Developer Documentation Search

Semantic search across all internal and external docs

View the interactive project page →

Developer Documentation Search

Part of the worlds-biggest-software-project initiative.

Semantic search across all internal and external developer documentation, returning cited answers rather than link lists.

Developer Documentation Search is an AI-native, open-source search layer for engineering teams. It unifies internal docs, API references, code, and external knowledge into a single, permission-aware index, designed for DX engineers, DevRel teams, and platform owners frustrated by the cost or quality of incumbent search tools.
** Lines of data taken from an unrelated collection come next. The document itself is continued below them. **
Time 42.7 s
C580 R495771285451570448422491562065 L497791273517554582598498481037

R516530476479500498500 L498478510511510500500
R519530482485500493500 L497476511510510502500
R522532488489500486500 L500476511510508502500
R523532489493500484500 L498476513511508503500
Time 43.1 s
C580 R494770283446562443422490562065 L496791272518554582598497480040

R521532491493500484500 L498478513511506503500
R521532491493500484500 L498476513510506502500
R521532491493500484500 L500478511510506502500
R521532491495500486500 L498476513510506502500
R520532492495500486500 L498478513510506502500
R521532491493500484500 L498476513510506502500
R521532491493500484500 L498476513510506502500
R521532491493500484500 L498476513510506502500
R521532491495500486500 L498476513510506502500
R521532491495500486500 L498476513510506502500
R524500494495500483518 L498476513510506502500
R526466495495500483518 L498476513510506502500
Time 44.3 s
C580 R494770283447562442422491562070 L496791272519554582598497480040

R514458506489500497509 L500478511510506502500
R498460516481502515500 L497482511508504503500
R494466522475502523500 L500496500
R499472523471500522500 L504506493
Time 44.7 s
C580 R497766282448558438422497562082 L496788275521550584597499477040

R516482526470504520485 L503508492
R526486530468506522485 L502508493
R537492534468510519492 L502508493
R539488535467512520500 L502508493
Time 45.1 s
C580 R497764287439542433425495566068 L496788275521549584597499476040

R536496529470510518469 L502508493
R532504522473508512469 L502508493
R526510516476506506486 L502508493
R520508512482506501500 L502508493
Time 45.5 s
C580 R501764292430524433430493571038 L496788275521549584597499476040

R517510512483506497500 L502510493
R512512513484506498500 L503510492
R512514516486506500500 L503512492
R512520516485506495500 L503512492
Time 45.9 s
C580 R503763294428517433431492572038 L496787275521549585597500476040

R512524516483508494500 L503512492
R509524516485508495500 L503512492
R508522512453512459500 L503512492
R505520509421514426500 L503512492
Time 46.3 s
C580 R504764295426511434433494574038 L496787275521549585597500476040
Why Developer Documentation Search?

  • Algolia gets expensive fast. Pricing of $1 per 1K searches beyond the free tier means mid-market teams consistently overpay as their docs portals grow.
  • Enterprise search is overkill and opaque. Glean ($7.2B valuation, $208M ARR) and Coveo target $100K+/yr enterprise contracts; smaller teams need a focused doc-search tool, not a full enterprise knowledge platform.
  • Confluence search is a recurring frustration. Engineering managers cite poor in-tool search quality as a productivity blocker, with the global enterprise search market projected to reach USD 8.9 billion by 2026.
  • RAG-based answers are now expected UX. Link-list results no longer meet developer expectations; semantic search and grounded answer generation are becoming table stakes.
  • Permission-aware search is still a gap. Respecting source-system ACLs (OAuth 2.0 / OIDC) is a known blocker for enterprise adoption that not all incumbents handle cleanly.

Key Features

Core Search

  • Full-text search across internal and external documentation
  • Markdown and HTML parsing and indexing
  • Sub-100ms search response targets
  • Faceted filtering by product, language, and version
  • Real-time indexing updates

API & Code Awareness

  • REST API documentation support
  • API schema integration with OpenAPI and GraphQL
  • Code example extraction and ranking
  • Versioned documentation with fallback behaviour

AI & Semantic Layer

  • Semantic search that understands developer intent
  • NLP-based query expansion and refinement suggestions
  • Natural language question answering over the corpus
  • Automatic documentation generation from code comments

Platform & Operations

  • Integration with major doc platforms (Markdown, GitBook) and internal sources
  • Mobile-responsive search interface
  • User management and search analytics
  • Popular-query reporting for content teams

AI-Native Advantage

Unlike incumbents that bolt AI onto a keyword index, this project is designed AI-first: heterogeneous sources (Confluence, GitHub, Notion, OpenAPI specs, Slack threads) are ingested into a single ranked answer surface with cited sources and page previews. Embeddings refresh automatically on commit, eliminating manual re-indexing. The system also detects documentation coverage gaps by identifying concepts developers search for but no page answers adequately, and offers a conversational "ask the docs" assistant that reformulates incomplete queries before retrieving results.


Tech Stack & Deployment

Expected to support both self-hosted and managed deployment, in line with open-source incumbents like Typesense, Meilisearch, and OpenSearch. Relevant standards include OpenAPI/Swagger for API corpora, OpenSearch as a deployment target for enterprise internal search, RSS/Atom for changelog and blog ingestion, OAuth 2.0 / OIDC for permission-aware results, and pluggable vector embedding providers (OpenAI, Cohere, Voyage) given that embedding choice materially affects recall.


Market Context

The global enterprise search market is projected to reach USD 8.9 billion by 2026, with over 70% of organisations citing it as critical for employee productivity. Pricing across incumbents ranges from free self-hosted (Typesense, Meilisearch) through usage-metered SaaS (Algolia at $1/1K searches) to enterprise contracts (Glean, Coveo at $100K+/yr). Primary buyers are DX engineers managing internal docs portals, DevRel teams publishing public API references, engineering managers dissatisfied with Confluence search, and platform teams owning the internal knowledge graph.


Project Status

This project is in the research and specification phase.
Contributions, feedback, and domain expertise are welcome.


Contributing

We welcome contributions from developers, domain experts, and potential users. See CONTRIBUTING.md for guidelines.

Important: All contributions must be your own original work or clearly attributed open-source material with a compatible licence. Copyright infringement and licence violations will not be tolerated and will result in immediate removal of the offending contribution. If you are unsure whether a piece of code, text, or other material is safe to contribute, open an issue and ask before submitting.


Licence

Licence to be determined. See discussion for context.